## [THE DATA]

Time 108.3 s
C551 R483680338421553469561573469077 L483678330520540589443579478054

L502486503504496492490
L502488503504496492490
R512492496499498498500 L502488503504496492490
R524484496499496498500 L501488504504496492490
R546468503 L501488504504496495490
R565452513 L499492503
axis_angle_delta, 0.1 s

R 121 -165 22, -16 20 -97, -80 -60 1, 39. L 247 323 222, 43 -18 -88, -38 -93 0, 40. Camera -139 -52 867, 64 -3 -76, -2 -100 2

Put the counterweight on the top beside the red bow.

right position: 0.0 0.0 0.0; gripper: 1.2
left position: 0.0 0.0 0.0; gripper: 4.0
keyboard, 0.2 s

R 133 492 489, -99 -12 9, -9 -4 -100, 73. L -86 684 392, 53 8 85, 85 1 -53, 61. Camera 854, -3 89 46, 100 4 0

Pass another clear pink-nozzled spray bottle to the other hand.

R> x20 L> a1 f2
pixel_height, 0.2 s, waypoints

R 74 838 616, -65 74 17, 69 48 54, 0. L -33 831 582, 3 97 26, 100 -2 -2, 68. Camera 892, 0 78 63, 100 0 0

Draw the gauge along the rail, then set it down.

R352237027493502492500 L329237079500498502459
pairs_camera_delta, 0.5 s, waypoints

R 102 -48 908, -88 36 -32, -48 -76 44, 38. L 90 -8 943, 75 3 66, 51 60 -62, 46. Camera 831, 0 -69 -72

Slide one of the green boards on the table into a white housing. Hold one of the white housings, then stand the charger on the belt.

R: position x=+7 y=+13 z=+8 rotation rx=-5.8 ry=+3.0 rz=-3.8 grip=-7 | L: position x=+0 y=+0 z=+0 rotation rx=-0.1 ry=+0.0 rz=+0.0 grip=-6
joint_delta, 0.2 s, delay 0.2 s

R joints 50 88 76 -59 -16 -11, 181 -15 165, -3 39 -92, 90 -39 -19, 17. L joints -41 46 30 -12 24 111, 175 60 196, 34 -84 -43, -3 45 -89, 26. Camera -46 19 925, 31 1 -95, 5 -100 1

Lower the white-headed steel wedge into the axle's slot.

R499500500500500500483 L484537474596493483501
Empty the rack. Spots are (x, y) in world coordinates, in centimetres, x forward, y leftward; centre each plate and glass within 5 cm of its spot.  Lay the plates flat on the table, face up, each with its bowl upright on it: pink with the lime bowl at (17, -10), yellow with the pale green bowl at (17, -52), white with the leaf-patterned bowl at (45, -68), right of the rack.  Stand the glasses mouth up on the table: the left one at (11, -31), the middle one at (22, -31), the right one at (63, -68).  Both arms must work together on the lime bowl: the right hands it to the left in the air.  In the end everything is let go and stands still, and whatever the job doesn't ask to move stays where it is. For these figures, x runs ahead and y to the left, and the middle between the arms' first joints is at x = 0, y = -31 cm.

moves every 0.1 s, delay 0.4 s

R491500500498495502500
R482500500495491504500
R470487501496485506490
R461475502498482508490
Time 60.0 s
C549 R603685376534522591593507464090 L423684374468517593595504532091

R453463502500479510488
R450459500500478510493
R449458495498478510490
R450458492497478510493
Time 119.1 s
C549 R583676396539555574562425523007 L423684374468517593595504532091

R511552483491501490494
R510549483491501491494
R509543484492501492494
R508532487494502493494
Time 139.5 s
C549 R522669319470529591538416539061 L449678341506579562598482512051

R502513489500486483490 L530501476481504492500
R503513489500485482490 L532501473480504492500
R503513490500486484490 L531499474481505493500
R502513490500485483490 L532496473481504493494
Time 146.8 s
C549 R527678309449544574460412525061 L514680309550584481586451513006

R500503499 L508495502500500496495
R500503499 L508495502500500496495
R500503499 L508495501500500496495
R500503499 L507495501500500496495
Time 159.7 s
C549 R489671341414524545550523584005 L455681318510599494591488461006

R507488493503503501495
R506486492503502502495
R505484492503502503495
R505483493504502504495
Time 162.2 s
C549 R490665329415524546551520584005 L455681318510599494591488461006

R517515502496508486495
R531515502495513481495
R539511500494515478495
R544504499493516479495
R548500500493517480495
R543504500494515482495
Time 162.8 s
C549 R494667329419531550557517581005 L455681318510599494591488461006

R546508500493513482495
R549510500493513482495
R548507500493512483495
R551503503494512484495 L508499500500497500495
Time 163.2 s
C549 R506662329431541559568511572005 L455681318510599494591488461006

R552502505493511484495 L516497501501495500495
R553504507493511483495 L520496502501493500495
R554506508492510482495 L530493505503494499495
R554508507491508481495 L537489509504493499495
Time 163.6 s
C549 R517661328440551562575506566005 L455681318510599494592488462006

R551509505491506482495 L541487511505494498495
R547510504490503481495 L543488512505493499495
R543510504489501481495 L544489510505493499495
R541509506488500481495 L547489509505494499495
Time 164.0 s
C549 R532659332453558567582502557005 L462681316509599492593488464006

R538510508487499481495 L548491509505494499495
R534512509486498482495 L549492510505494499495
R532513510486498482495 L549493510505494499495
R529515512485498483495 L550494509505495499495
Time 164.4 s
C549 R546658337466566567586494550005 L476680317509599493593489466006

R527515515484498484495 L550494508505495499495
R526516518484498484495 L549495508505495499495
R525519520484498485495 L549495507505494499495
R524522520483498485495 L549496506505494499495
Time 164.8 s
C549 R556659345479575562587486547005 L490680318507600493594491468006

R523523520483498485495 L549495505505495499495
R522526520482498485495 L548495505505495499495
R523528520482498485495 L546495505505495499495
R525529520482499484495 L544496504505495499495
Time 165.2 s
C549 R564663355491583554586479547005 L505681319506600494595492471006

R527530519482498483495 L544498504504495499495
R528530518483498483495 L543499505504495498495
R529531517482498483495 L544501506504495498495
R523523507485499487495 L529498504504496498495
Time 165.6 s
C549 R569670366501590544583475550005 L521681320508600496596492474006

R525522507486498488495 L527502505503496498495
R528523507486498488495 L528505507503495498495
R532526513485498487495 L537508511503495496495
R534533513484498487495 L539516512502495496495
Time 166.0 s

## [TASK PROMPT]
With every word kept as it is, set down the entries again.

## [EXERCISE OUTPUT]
Time 108.3 s
C551 R483680338421553469561573469077 L483678330520540589443579478054

L502486503504496492490
L502488503504496492490
R512492496499498498500 L502488503504496492490
R524484496499496498500 L501488504504496492490
R546468503 L501488504504496495490
R565452513 L499492503
axis_angle_delta, 0.1 s

R 121 -165 22, -16 20 -97, -80 -60 1, 39. L 247 323 222, 43 -18 -88, -38 -93 0, 40. Camera -139 -52 867, 64 -3 -76, -2 -100 2

Put the counterweight on the top beside the red bow.

right position: 0.0 0.0 0.0; gripper: 1.2
left position: 0.0 0.0 0.0; gripper: 4.0
keyboard, 0.2 s

R 133 492 489, -99 -12 9, -9 -4 -100, 73. L -86 684 392, 53 8 85, 85 1 -53, 61. Camera 854, -3 89 46, 100 4 0

Pass another clear pink-nozzled spray bottle to the other hand.

R> x20 L> a1 f2
pixel_height, 0.2 s, waypoints

R 74 838 616, -65 74 17, 69 48 54, 0. L -33 831 582, 3 97 26, 100 -2 -2, 68. Camera 892, 0 78 63, 100 0 0

Draw the gauge along the rail, then set it down.

R352237027493502492500 L329237079500498502459
pairs_camera_delta, 0.5 s, waypoints

R 102 -48 908, -88 36 -32, -48 -76 44, 38. L 90 -8 943, 75 3 66, 51 60 -62, 46. Camera 831, 0 -69 -72

Slide one of the green boards on the table into a white housing. Hold one of the white housings, then stand the charger on the belt.

R: position x=+7 y=+13 z=+8 rotation rx=-5.8 ry=+3.0 rz=-3.8 grip=-7 | L: position x=+0 y=+0 z=+0 rotation rx=-0.1 ry=+0.0 rz=+0.0 grip=-6
joint_delta, 0.2 s, delay 0.2 s

R joints 50 88 76 -59 -16 -11, 181 -15 165, -3 39 -92, 90 -39 -19, 17. L joints -41 46 30 -12 24 111, 175 60 196, 34 -84 -43, -3 45 -89, 26. Camera -46 19 925, 31 1 -95, 5 -100 1

Lower the white-headed steel wedge into the axle's slot.

R499500500500500500483 L484537474596493483501
Empty the rack. Spots are (x, y) in world coordinates, in centimetres, x forward, y leftward; centre each plate and glass within 5 cm of its spot.  Lay the plates flat on the table, face up, each with its bowl upright on it: pink with the lime bowl at (17, -10), yellow with the pale green bowl at (17, -52), white with the leaf-patterned bowl at (45, -68), right of the rack.  Stand the glasses mouth up on the table: the left one at (11, -31), the middle one at (22, -31), the right one at (63, -68).  Both arms must work together on the lime bowl: the right hands it to the left in the air.  In the end everything is let go and stands still, and whatever the job doesn't ask to move stays where it is. For these figures, x runs ahead and y to the left, and the middle between the arms' first joints is at x = 0, y = -31 cm.

moves every 0.1 s, delay 0.4 s

R491500500498495502500
R482500500495491504500
R470487501496485506490
R461475502498482508490
Time 60.0 s
C549 R603685376534522591593507464090 L423684374468517593595504532091

R453463502500479510488
R450459500500478510493
R449458495498478510490
R450458492497478510493
Time 119.1 s
C549 R583676396539555574562425523007 L423684374468517593595504532091

R511552483491501490494
R510549483491501491494
R509543484492501492494
R508532487494502493494
Time 139.5 s
C549 R522669319470529591538416539061 L449678341506579562598482512051

R502513489500486483490 L530501476481504492500
R503513489500485482490 L532501473480504492500
R503513490500486484490 L531499474481505493500
R502513490500485483490 L532496473481504493494
Time 146.8 s
C549 R527678309449544574460412525061 L514680309550584481586451513006

R500503499 L508495502500500496495
R500503499 L508495502500500496495
R500503499 L508495501500500496495
R500503499 L507495501500500496495
Time 159.7 s
C549 R489671341414524545550523584005 L455681318510599494591488461006

R507488493503503501495
R506486492503502502495
R505484492503502503495
R505483493504502504495
Time 162.2 s
C549 R490665329415524546551520584005 L455681318510599494591488461006

R517515502496508486495
R531515502495513481495
R539511500494515478495
R544504499493516479495
R548500500493517480495
R543504500494515482495
Time 162.8 s
C549 R494667329419531550557517581005 L455681318510599494591488461006

R546508500493513482495
R549510500493513482495
R548507500493512483495
R551503503494512484495 L508499500500497500495
Time 163.2 s
C549 R506662329431541559568511572005 L455681318510599494591488461006

R552502505493511484495 L516497501501495500495
R553504507493511483495 L520496502501493500495
R554506508492510482495 L530493505503494499495
R554508507491508481495 L537489509504493499495
Time 163.6 s
C549 R517661328440551562575506566005 L455681318510599494592488462006

R551509505491506482495 L541487511505494498495
R547510504490503481495 L543488512505493499495
R543510504489501481495 L544489510505493499495
R541509506488500481495 L547489509505494499495
Time 164.0 s
C549 R532659332453558567582502557005 L462681316509599492593488464006

R538510508487499481495 L548491509505494499495
R534512509486498482495 L549492510505494499495
R532513510486498482495 L549493510505494499495
R529515512485498483495 L550494509505495499495
Time 164.4 s
C549 R546658337466566567586494550005 L476680317509599493593489466006

R527515515484498484495 L550494508505495499495
R526516518484498484495 L549495508505495499495
R525519520484498485495 L549495507505494499495
R524522520483498485495 L549496506505494499495
Time 164.8 s
C549 R556659345479575562587486547005 L490680318507600493594491468006

R523523520483498485495 L549495505505495499495
R522526520482498485495 L548495505505495499495
R523528520482498485495 L546495505505495499495
R525529520482499484495 L544496504505495499495
Time 165.2 s
C549 R564663355491583554586479547005 L505681319506600494595492471006

R527530519482498483495 L544498504504495499495
R528530518483498483495 L543499505504495498495
R529531517482498483495 L544501506504495498495
R523523507485499487495 L529498504504496498495
Time 165.6 s
C549 R569670366501590544583475550005 L521681320508600496596492474006

R525522507486498488495 L527502505503496498495
R528523507486498488495 L528505507503495498495
R532526513485498487495 L537508511503495496495
R534533513484498487495 L539516512502495496495
Time 166.0 s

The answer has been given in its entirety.